После крещения Руси князем Владимиром на всей территории государства развернулся процесс трансформации традиционной языче­ской культуры. Археологические источники позволяют наблюдать воз­действие этого фактора не только на уровне высокой книжной культу­ры, провозглашающей рождение «нового народа». Это относится к христианизации русской деревни.

«Диалектные» различия сохранялись в традиционной культуре рус­ской деревни. Однако не менее показательны общерусские тенденции в развитии погребальной обрядности и этапы трансформации погребаль­ного обряда на сельских кладбищах XI—XII вв. Массовый археологи­ческий материал свидетельствует о необратимых переменах в духовной культуре всего населения Древней Руси: на рубеже Х и XI вв. обычай кремации умерших повсюду сменяется обрядом ингумации. Эти пере­мены затрагивают не только городские некрополи, где языческий обряд погребения под курганом исчезает сразу после крещения, но и сельскую глубинку, где курганный обряд сохраняется, но умерших уже хоронят, а не сжигают. Показательно, что «правильный» христианский обряд — ингумация в могильных ямах головой на запад — распространяется в первую очередь в пределах Русской земли в узком смысле — княже­ском домене в Среднем Поднепровье, с центрами в Киеве, Чернигове и Переяславле, там, где возникли в XI в. первые русские митрополии. В других районах христианизация обряда была замедленной — сначала

Русь и народы Восточной Европы в IX—Х веке 313

умерших стали хоронить не в могилах, а на поверхности земли («на горизонте») под курганами: с XII в. распространяется обряд погребения в могильных ямах, а к концу этого столетия начинают исчезать курган­ные насыпи.

Такая эволюция обряда — важнейшее свидетельство того, что христианские идеи, связанные с представлениями о посмертном буду­щем и спасении души распространяются среди населения древней Руси ненасильственным путем. В меньшей степени христианиза­ция затрагивала общинные обряды — календарные и семейные, связан­ные с «посюсторонним» бытием: эти обряды — «пиры и игрища» — и были главным «предметом обличения» в древнерусских поучениях против язычества и основанием для обвинения в «идолопоклонстве» и двоеверии [Аничков 1914; ср. ПВЛ, т. 1, 114].

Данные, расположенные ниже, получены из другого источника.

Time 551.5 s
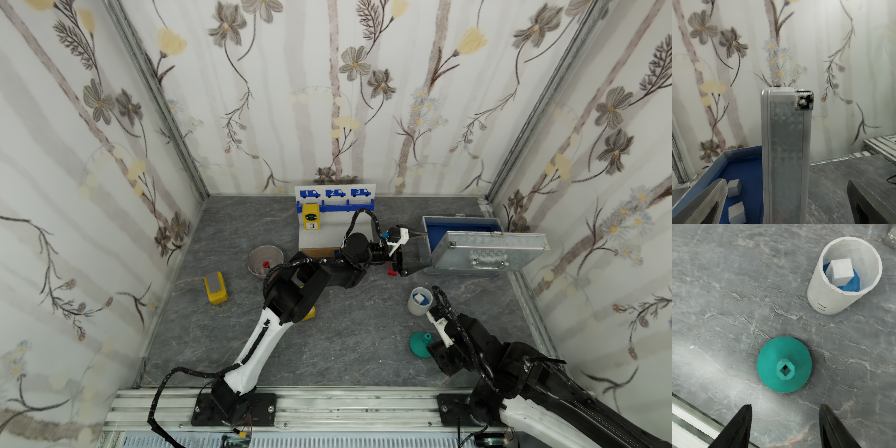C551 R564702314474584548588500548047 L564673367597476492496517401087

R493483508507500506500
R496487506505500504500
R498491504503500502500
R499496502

Очевидно, что неофитами довольно активно воспринимались обря­ды, связанные с индивидуальной эсхатологией, «спасением души». Страш­ным Судом и т. п.: впечатление, произведенное сценами Страшного Суда, — традиционный мотив, связанный с обращением языческих кня­зей, в том числе Владимира Святого [см. ПВЛ, ч. I, 74]; в Саге об Олаве Трюггвасоне этот норвежский конунг также принял крещение после того, как увидел сцену Страшного Суда, показанную ему в Константино­поле; согласно саге, именно он уговаривал Владимира креститься [см.: Джаксон 1993, 138—139]. Оба мотива — древнерусский и скандинав­ский — восходят к византийским реалиям: для оглашенных — готовя­щихся принять крещение — отводилось место в западной части храма, где росписи воспроизводили сцены Страшного Суда и адских мук.

Восприимчивость неофитов к этим сценам и мотивам понятна. Язычество, особенно первобытные племенные культы, было в принципе ориентировано на «посюстороннее» благополучие коллектива (рода, пле­мени), но с разрушением традиционного племенного быта, становлением государства, включением индивида в совершенно иные социальные свя­зи проблема индивидуальной судьбы, в том числе загробной, станови­лась все более актуальной. Ответ на вопрос об этой судьбе давали князь и его дружина, епископ и христианство, а не язычество. При этом, как говорилось выше, погребальный культ, прежде всего большие княже­ские курганы, воплощал те религиозные тенденции, которые были свой­ственны Русскому государству в дохристианский период: поэтому важ­ными государственными актами, наряду с основанием церквей, было описанное под 1044 г. христианское перезахоронение останков князей Ярополка и Олега при Ярославе Мудром и последующее (1072) перенесе­ние в Вышгород останков (мощей) Бориса и Глеба — первых святых кня­зей, покровителей Русской земли при Ярославичах и т. д. Традиционный княжеский культ утверждался на новых — христианских основаниях.